Prep Time 15 minutes
Total Time 15 minutes
Servings: 4 servings
Course: Protein Salads
Cuisine: Italian
Calories: 325

Ingredients
  

For the Salad Base
  • 2 cups cooked chicken shredded (rotisserie chicken works well)
  • 1/2 cup pesto sauce homemade or store-bought
  • 2 cups mixed salad greens
  • 1/2 cup cherry tomatoes halved
  • 1/4 cup pine nuts toasted
  • 2 tablespoons Parmesan cheese freshly grated
  • Salt and freshly ground black pepper to taste
Optional Add-ins
  • 1/4 cup red onion thinly sliced
  • 1/2 cup cucumber diced
  • 1/4 cup kalamata olives pitted and halved
  • 1 ripe avocado sliced
  • 1/4 cup fresh mozzarella pearls
  • 2 tablespoons fresh basil leaves torn, for garnish
  • 1 tablespoon fresh lemon juice for brightness

Equipment

  • Large mixing bowl
  • Cutting board
  • Chef's knife
  • Serving platter
  • Salad tongs

Method
 

  1. In a medium bowl, combine the shredded chicken with pesto sauce.
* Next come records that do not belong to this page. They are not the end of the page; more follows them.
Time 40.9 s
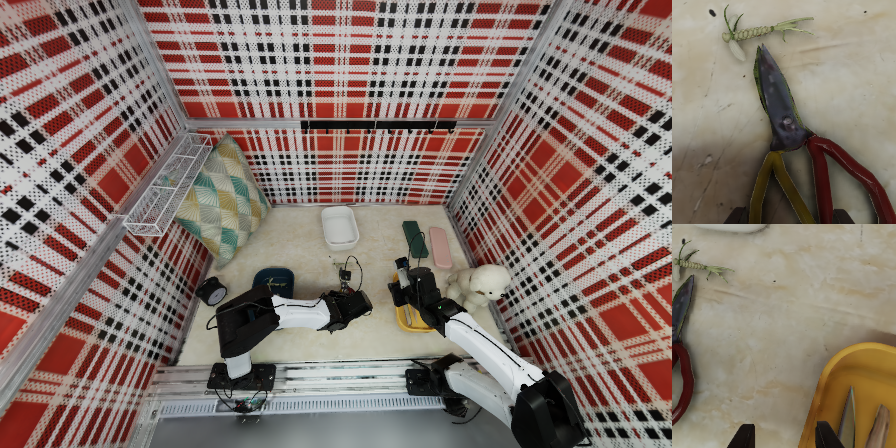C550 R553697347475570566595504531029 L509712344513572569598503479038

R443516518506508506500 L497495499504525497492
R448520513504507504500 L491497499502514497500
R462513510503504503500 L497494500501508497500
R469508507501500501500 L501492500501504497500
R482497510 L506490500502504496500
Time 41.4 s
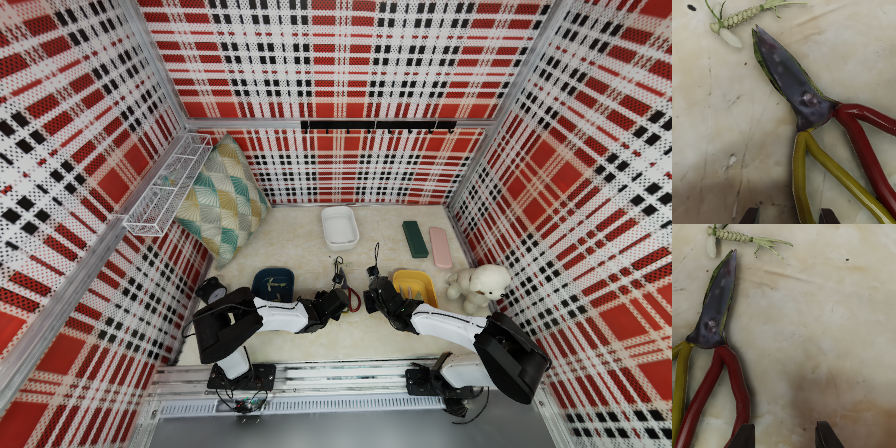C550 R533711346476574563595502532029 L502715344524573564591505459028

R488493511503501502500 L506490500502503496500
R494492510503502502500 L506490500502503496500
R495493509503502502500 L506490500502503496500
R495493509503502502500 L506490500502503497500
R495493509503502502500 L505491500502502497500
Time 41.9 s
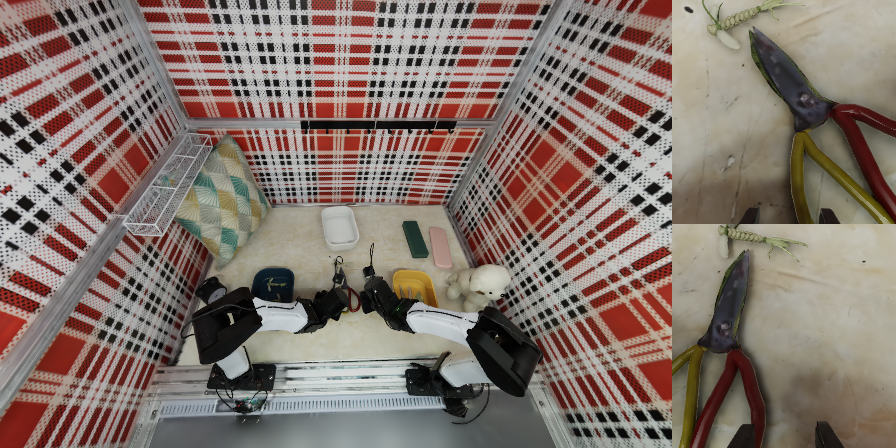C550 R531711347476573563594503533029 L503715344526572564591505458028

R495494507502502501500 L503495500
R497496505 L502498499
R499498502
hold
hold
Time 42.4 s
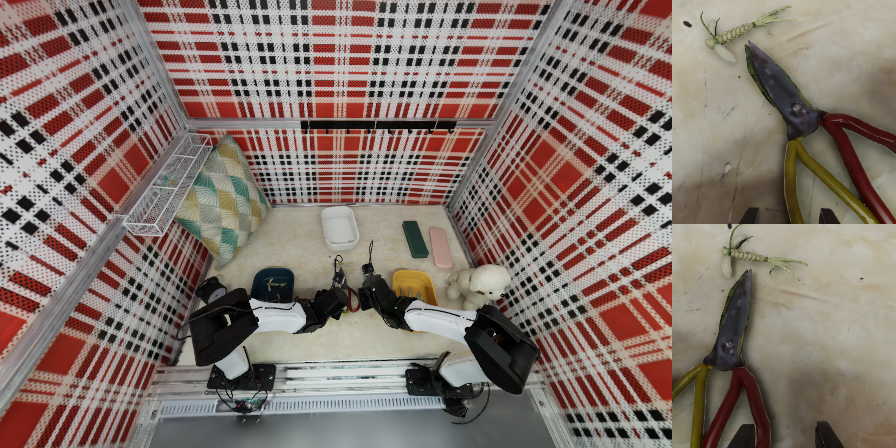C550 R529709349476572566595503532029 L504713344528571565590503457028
Gently fold until the chicken is evenly coated.
  2. Wash and thoroughly dry the salad greens, then arrange them on a serving platter or individual plates.
  3. Place the pesto-coated chicken on top of the greens, distributing it evenly.
  4. Scatter the halved cherry tomatoes around the salad.
  5. Sprinkle the toasted pine nuts evenly over the salad.
  6. Finish by adding the freshly grated Parmesan cheese over the entire salad.
  7. Season with salt and freshly ground black pepper to taste.
  8. If using optional ingredients, add them now, arranging artfully across the salad.
  9. For extra freshness, add torn basil leaves and a drizzle of lemon juice just before serving.
  10. Serve immediately while the greens are crisp and flavors are at their peak.

Notes

  • For a quicker version, use rotisserie chicken and store-bought pesto.
  • Make this a complete meal by adding cooked pasta or quinoa.
  • The pesto-coated chicken can be prepared up to 2 days ahead and refrigerated.
  • For a dairy-free version, use dairy-free pesto and omit the Parmesan.
  • Store components separately for the best freshness if preparing in advance.